Search code examples
pythonpysparkparquet

processing parquet file in pyspark on saving giving error


I am doing a process using csv files like this

df = spark.read.csv(path = '/mycsv.csv', header = True)

then saving to db

%sql
CREATE DATABASE IF NOT EXISTS MY_DB

and

df.write.saveAsTable("MY_DB.mycsv")

it's working fine

now In case of parquet I am doing somehow same

df = spark.read.format("parquet").load(path = '/sample.parquet', header = True)

then

df.write.saveAsTable("MY_DB.sample")

and it's giving me error

AnalysisException

AnalysisException: 
Found invalid character(s) among " ,;{}()\n\t=" in the column names of your
schema. 
Please enable column mapping by setting table property 'delta.columnMapping.mode' to 'name'.

For more details, refer to https://learn.microsoft.com/azure/databricks/delta/delta-column-mapping
Or you can use alias to rename it.

what it means ?

UPDATE

on print schema on parquet file it is showing

root
 |-- Region: string (nullable = true)
 |-- Country: string (nullable = true)
 |-- Item Type: string (nullable = true)
 |-- Sales Channel/test: string (nullable = true)
 |-- Order Priority: string (nullable = true)
 |-- Order Date: date (nullable = true)
 |-- Order ID: integer (nullable = true)
 |-- Ship Date: date (nullable = true)
 |-- Units Sold: integer (nullable = true)
 |-- Unit Price: double (nullable = true)
 |-- Unit Cost: double (nullable = true)
 |-- Total Revenue: double (nullable = true)
 |-- Total Cost: double (nullable = true)
 |-- Total Profit: double (nullable = true)

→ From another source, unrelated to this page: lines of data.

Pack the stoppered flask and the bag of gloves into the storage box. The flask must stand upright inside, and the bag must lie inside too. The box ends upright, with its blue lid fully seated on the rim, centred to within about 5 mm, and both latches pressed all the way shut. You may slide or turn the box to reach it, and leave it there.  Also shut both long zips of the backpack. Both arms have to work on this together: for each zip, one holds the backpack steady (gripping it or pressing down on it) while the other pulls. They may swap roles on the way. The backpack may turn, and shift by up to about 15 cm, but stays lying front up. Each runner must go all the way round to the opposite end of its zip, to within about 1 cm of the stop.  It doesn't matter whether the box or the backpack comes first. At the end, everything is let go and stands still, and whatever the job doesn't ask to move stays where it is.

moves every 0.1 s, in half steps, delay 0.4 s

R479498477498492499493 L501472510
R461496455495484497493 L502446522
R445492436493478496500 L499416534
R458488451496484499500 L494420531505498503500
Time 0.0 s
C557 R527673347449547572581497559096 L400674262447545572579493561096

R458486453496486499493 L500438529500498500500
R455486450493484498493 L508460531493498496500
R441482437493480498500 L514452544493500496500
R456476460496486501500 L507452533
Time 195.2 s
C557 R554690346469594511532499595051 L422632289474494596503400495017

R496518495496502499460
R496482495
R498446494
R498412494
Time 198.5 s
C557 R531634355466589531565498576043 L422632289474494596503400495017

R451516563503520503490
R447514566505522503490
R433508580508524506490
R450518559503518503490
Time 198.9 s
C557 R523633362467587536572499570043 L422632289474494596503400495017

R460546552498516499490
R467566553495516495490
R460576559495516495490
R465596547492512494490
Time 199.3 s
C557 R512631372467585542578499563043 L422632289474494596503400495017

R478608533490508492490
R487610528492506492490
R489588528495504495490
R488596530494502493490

and for csv file it is showing (it is diff file and parquet is diff file)

root
 |-- HashKey: string (nullable = true)
 |-- GLKey: string (nullable = true)
 |-- AccountingDateKey: string (nullable = true)
 |-- MainAccountKey: string (nullable = true)
 |-- LocationKey: string (nullable = true)
 |-- BusinessUnitKey: string (nullable = true)
 |-- DepartmentKey: string (nullable = true)
 |-- CompanyKey: string (nullable = true)
 |-- FinancialHierarchyKey: string (nullable = true)
 |-- FinancialSLIDKey: string (nullable = true)
 |-- FinancialTaxKey: string (nullable = true)
 |-- FinancialPayrollKey: string (nullable = true)
 |-- FinancialCustomerKey: string (nullable = true)
 |-- FinancialVendorKey: string (nullable = true)
 |-- FinancialBankKey: string (nullable = true)
 |-- FinancialInventoryKey: string (nullable = true)
 |-- FinancialIntangiblesKey: string (nullable = true)
 |-- FinancialBankSubKey: string (nullable = true)
 |-- DimGLKey: string (nullable = true)
 |-- DWCreatedDateTime: string (nullable = true)

Solution

  • there is a issue in columns name which were creating issue . after using select in conjunction with a list comprehension it should now returning name of columns as Item_Type

    from pyspark.sql import functions as F
    
    renamed_df = df.select([F.col(col).alias(col.replace(' ', '_')) for col in df.columns])